ANYWAY.  we bought a little 4" tree and put our fave ornaments on it.  we put some lights on the porch and got a 3.5" inflatable santa yoda.  it's nice.  i like to call christmas 'traditional american familial holiday' because that's how we celebrate it.  i like seeing family and giving people gifts and enjoying time with people i love.  i've done a lot of my holiday shopping online.  i REFUSE to give any of my holiday money to any shops that are open on thanksgiving.  (i do not include grocery and pharmacy stores in this because they have always been open on t-day.)  it's mostly about the other types of stores - macy's, kohl's, target, kmart, sears are all on my no-no list.  i was bummed that macy's was open on thanksgiving - i did a huge portion of my holiday shopping there last year because they were closed on turkey day.  not this year.

we decided to give 'the kids' cash.  the kids are my 17 year old twin sisters and our nieces and nephews (age range is like 10-24).  i saved a bit of money each week from like october to cover them.  and then i've been trying to buy something every week to cover the stockings and whatever.  i'm always in charge of stockings since my mom died.  chocolate marshmallow santas, bits of candy, tiny gifts - i get all types of shit to put in the stockings.

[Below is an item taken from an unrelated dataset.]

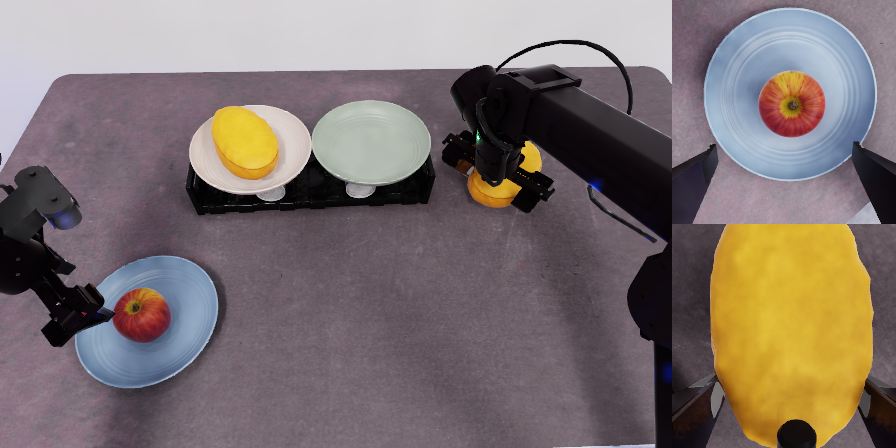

the biggest issue i'm having is finding a damn playstation 4.  i told awesome husband he could have one and made him trade in all his xbox crap (he has two games to hold him over) so we could put it towards a new ps4.  and now i can't find one.  fuck fuck fuck.  and remember, i can't buy it certain places - i'm planning on buying it from gamestop because they didn't open until 12am on black friday.  yes, it's practically opening on thanksgiving, but it's technically black friday.  they do midnight releases all the time, i'll give them that one.  they haven't had them in stock for weeks.  the other day awesome husband called one store and they were like, order it online - they're shipping by december 16.  i got on the website and - nope.  so today i'll be calling a fuckton of gamestop locations to figure out what's up.

and i'll be cooking.  napping.  watching american dad.  gathering info needed for my new per diem offer.  you know, just steph gas being steph gas.